Ten Tips for Expecting or New Parents

So, you’ve joined, or are about to join, the parenting club. Welcome! No matter where you go in the world you will find you have sisters and brothers who are willing to extend an abundance of empathy, wisdom, encouragement and assistance. Indeed, consider this blog one such resource. In this entry I’d like to offer 10 tips for this phase of your parenting life. (I will write this as if you are in a two parent household, but these tips can be easily adapted to other situations.)

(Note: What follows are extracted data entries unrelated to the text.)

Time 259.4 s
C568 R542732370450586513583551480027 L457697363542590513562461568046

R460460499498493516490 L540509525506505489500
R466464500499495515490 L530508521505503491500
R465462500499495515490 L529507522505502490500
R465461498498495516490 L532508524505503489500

#1 Establish your boundaries with in-laws and other well intended people. Some in-laws are wise and know not to offer unsolicited advice. But, others need help in understanding that you will reach out if and when you want advice. I’d suggest each of you speak with your own birth parents about this. This needn’t be unpleasant and can be done in a lighthearted way. Then, insist on these boundaries lest you want to live with no end to unsolicited advice.

#2 Don’t put the pressure on yourself to act like you know what’s coming. It doesn’t matter how intelligent and insightful you are. There is no way to reason to how much love, exhaustion and lunacy you will feel, and that’s totally okay. So, try to be at peace with that.

#3 Try to accept that there is no way to prepare fully for the chaos. Sure, it’s totally okay to nest and set things up. But, at some point the preparation can become like a soldier ironing his trousers before going into battle. Developing a certain comfort with chaos is very helpful to your mental health. (As a related matter, it’s always interesting to watch couples trying to determine the “perfect” time to have a child, as if a tornado could be put in a box.)

#4 Make an active plan for couple time. If you are not disciplined and proactive about this your romantic relationship will take a heavy hit. For a related blog entry click here.

#5 Agree to a childcare plan. Many parents wonder if it’s better for the child for the mom to stay at home or not. Bottom line: assuming the person(s) taking care of your child do a good job, it’s best to do the thing that will make you and your partner feel most satisfied. There is no one right choice. It’s a matter of personal preference.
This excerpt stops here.